# Arranging for Safety Checks with Hardware Traps

Göran Weinholt

March 2012

## Abstract

Many programming languages are untyped and perform all type checks at run-time. This requires that type information for objects is kept around for as long as the objects are live. One way of achieving this involves tagging all pointers with the type of the object to which they refer. The compiler inserts safety checks before all object references in order to provide safe semantics and error reporting.

The run-time safety checks can however be expensive and compilers sometimes provide an option to use unsafe semantics. The resulting programs are faster and more compact, but there are some obvious drawbacks. This paper describes a technique whereby a compiler can generate code that arranges for the processor to perform safety checks. The technique is usable on commodity hardware.

## I. INTRODUCTION

When a programming language is untyped it becomes necessary to keep object type information around at runtime. Some garbage collectors can also require the use of runtime type information [1]. One method for storing this data is to add a header to all objects [1, 2]. Another common technique is to reserve some of the bits in machine words for use as tags [1, 3, 4]. The tag can either be in the high bits or in the low bits of the word. When the low bits are used the system relies on the fact that objects are allocated on word-aligned addresses. This makes two or three bits available to store a type [5].
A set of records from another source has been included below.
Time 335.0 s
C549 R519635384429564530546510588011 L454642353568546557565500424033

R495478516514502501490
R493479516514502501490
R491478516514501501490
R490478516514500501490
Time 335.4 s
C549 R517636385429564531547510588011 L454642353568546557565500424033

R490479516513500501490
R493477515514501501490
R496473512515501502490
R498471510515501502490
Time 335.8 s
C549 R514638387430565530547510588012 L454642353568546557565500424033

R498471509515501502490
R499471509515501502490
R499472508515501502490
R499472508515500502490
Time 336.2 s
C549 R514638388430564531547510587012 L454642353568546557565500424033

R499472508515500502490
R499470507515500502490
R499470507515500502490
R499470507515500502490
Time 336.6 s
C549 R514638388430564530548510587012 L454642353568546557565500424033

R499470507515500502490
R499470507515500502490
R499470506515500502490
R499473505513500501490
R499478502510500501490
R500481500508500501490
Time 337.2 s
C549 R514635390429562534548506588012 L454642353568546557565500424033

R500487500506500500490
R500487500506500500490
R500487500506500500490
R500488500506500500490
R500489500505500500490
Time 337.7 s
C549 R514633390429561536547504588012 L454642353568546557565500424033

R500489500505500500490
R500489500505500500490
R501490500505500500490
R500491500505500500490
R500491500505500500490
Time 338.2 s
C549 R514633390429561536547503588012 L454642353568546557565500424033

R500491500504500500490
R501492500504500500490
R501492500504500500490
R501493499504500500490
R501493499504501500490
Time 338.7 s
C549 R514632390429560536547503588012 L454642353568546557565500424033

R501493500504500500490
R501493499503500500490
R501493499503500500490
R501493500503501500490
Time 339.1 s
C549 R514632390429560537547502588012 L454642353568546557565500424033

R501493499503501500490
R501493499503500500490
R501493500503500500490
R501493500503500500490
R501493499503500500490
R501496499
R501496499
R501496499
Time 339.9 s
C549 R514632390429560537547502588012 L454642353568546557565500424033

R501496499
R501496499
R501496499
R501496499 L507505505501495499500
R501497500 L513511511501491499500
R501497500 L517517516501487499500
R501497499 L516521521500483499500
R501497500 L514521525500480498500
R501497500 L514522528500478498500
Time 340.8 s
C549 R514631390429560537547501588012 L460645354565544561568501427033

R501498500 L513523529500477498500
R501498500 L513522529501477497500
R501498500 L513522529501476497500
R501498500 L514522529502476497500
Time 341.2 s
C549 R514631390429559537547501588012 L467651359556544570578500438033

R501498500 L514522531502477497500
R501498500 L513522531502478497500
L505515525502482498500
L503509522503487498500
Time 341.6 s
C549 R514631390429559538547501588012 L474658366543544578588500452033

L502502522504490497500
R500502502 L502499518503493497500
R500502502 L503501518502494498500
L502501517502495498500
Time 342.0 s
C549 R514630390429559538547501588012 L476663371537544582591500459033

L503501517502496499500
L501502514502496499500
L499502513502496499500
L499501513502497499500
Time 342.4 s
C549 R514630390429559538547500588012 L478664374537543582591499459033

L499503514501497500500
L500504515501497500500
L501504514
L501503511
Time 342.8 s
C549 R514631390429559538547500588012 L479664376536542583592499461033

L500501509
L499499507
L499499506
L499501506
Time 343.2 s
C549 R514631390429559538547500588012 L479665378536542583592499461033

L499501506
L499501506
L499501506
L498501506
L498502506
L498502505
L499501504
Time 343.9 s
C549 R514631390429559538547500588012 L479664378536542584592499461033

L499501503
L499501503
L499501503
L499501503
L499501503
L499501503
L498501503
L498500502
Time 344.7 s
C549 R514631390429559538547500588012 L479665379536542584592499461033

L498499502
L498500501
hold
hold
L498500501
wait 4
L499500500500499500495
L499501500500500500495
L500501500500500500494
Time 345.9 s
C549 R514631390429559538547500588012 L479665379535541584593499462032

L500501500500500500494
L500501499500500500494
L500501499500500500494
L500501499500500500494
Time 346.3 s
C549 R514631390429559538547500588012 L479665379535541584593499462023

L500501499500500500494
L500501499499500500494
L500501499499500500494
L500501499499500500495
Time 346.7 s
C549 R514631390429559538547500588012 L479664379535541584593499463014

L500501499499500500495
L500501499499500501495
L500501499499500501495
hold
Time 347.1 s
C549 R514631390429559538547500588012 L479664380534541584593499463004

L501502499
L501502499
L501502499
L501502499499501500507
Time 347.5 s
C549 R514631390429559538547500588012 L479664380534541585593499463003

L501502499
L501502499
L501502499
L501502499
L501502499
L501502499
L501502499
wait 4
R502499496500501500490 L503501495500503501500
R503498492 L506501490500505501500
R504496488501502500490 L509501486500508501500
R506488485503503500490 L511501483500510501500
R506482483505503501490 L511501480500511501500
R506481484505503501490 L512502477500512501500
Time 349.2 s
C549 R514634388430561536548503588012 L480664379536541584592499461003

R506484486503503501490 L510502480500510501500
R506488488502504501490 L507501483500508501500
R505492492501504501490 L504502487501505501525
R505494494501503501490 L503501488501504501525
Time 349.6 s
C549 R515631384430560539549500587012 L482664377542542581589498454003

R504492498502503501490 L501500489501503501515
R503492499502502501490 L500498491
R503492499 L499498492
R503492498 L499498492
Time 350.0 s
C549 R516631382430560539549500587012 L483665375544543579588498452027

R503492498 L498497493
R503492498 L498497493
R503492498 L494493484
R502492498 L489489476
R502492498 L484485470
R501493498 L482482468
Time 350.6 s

Often one of the tags indicates that there is a small integer encoded immediately in the machine word [1, 6]. When the result of an arithmetic operation is small enough there is no need to allocate memory to store the result. These small integers are sometimes referred to as fixed-point numbers or fixnums [4, 3, 7]. On a machine with 64-bit words and three tag bits the fixnum range is quite reasonable. In LISP implementations one of the tags is often used for other miscellaneous types which can be stored immediately in machine words, e.g. characters and the empty list [5, 6]. The remaining tags can be used to indicate that the machine word contains a pointer to a specific type of object, e.g. a pair, a vector, a procedure or some other common type. One of the tags will need to indicate that the real type of the object is stored somewhere else [6].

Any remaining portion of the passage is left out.